Malaysia’s IPI growth was stable at 4.2% yoy in April (Mar: +4.3% yoy), broadly in line with consensus estimate of +4.1%. The stable IPI expansion was due to a rebound in mining output growth which offset more moderate manufacturing and electricity performance (Figure #1).
Mom basis, IPI declined by 3.0% after a strong surge in March (+10.3% mom) as industrial output normalized after experiencing volatile period in Jan-Mar due to festivity.
Jan-Apr IPI grew by 4.6% yoy (2013: +3.3% yoy) driven mainly by robust manufacturing output growth (+6.2% yoy).

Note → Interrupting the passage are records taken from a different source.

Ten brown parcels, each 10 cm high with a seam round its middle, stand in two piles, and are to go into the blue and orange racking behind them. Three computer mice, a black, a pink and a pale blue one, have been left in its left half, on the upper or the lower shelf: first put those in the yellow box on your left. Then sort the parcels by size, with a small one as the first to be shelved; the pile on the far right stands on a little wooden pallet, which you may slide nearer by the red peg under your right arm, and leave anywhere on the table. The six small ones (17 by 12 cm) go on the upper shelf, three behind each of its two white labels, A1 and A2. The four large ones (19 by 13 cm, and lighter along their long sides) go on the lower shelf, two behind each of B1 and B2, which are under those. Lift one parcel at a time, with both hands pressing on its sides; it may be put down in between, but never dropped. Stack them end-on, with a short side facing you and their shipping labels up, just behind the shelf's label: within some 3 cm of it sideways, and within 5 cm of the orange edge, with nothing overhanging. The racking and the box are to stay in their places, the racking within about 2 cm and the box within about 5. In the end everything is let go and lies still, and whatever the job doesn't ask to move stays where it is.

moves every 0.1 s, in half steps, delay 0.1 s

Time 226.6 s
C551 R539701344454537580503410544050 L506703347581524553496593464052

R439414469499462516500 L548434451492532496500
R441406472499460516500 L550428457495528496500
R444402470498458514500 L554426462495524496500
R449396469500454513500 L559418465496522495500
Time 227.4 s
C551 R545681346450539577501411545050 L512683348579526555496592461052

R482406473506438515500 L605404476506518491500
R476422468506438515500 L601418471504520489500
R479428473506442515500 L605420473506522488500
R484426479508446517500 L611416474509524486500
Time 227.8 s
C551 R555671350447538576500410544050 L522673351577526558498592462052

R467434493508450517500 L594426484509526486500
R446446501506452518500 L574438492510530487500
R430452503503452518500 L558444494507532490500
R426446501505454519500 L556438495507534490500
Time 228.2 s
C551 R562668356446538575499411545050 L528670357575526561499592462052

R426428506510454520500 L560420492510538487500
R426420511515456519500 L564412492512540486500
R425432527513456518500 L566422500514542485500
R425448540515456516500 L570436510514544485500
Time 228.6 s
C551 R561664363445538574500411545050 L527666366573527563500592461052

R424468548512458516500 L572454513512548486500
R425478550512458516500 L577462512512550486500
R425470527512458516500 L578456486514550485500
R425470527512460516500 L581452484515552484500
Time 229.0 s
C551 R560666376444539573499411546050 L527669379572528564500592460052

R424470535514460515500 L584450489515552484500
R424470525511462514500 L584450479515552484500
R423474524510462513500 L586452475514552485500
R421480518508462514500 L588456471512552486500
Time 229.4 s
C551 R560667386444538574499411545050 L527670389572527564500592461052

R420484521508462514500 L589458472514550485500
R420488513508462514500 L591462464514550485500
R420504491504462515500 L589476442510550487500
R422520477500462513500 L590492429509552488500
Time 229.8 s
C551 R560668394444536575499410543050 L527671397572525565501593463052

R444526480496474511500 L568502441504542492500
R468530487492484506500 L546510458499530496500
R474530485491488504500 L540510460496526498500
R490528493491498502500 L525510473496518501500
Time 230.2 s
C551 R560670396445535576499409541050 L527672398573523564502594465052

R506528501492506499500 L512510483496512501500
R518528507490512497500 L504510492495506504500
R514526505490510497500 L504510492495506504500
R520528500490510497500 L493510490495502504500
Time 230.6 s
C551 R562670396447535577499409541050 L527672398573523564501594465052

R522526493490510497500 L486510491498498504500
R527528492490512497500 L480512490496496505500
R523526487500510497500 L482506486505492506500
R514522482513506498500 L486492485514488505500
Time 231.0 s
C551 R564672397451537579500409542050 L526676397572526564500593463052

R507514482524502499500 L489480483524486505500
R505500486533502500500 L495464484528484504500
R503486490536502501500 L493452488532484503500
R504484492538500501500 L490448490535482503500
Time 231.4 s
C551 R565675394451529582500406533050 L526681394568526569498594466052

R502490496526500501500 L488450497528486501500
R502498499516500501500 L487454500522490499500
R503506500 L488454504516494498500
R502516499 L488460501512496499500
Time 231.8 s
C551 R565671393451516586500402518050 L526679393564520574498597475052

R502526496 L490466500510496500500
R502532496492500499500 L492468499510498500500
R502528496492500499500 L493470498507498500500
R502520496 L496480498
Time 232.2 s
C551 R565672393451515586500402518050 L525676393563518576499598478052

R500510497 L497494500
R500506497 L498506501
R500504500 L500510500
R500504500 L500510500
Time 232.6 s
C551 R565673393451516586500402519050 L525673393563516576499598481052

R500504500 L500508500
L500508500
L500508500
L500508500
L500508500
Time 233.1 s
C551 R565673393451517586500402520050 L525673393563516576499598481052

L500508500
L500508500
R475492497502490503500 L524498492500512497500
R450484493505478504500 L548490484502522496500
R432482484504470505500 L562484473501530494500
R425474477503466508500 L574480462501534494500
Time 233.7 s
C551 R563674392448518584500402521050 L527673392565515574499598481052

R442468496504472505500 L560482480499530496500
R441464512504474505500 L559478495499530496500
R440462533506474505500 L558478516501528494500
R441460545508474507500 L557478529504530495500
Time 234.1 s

The resilient manufacturing output growth was in line with strong export performance during the month. However, we expect manufacturing growth to taper off into the remainder of 2014 due to higher base in the corresponding period last year as well as two consecutive months of decline in imports of intermediate goods (-3.9% yoy; Mar: -8.8% yoy).
Mining output staged a recovery in April (+4.7% yoy; Mar: -0.9% yoy) due to rebound in output growth of both crude oil and natural gas (+5.8% yoy & +3.5% yoy). Mom basis, mining output declined 3.9%, with the Mining Index retracing to 97.3 (2010=100).
Within the manufacturing sector, E&E output growth remained strong and unchanged at 14.2% yoy, driven by strong expansion in printed-circuit boards (PCBs) and semiconductors (Figure #3). With global semiconductor sales still growing stronger (Apr: +11.5% yoy), we can expect E&E exports to remain in expansion mode into mid- 2014.
Output growth of petrochemical industry (25.4% of IPI) dipped into the negative territory (-5.9% yoy; Mar: +2.0% yoy) with a significant decline in chemical products (-17.3% yoy) reinforced by output contraction in refined petroleum (-3.2% yoy). The trend of output growth moderation is also observed for transport equipment (+4.0% yoy; Mar: +14.1% yoy) and basic metal & non-metallic mineral products (+3.0% yoy; Mar: +4.4% yoy).
Global PMI data for May showed some divergence in global factory activity (Figure #5). Manufacturing PMI for the US and China experienced improvement to 55.4 and 50.8 respectively (Apr: 54.9 & 50.4 respectively). However, manufacturing PMI of the Euro zone softened to 52.2 from 53.4 in April.
We maintain our full-year 2014 GDP growth forecast at 5.5%. Sequentially, we still expect quarterly yoy GDP growth to taper off due to higher base and fading of export boost.
Reinforced by the hawkish MPS, we expect BNM to hike the OPR by 25bps in its July MPC meeting. We expect BNM to stay pat thereafter to assess the evolution of growth, inflation and financial data related to the property sector.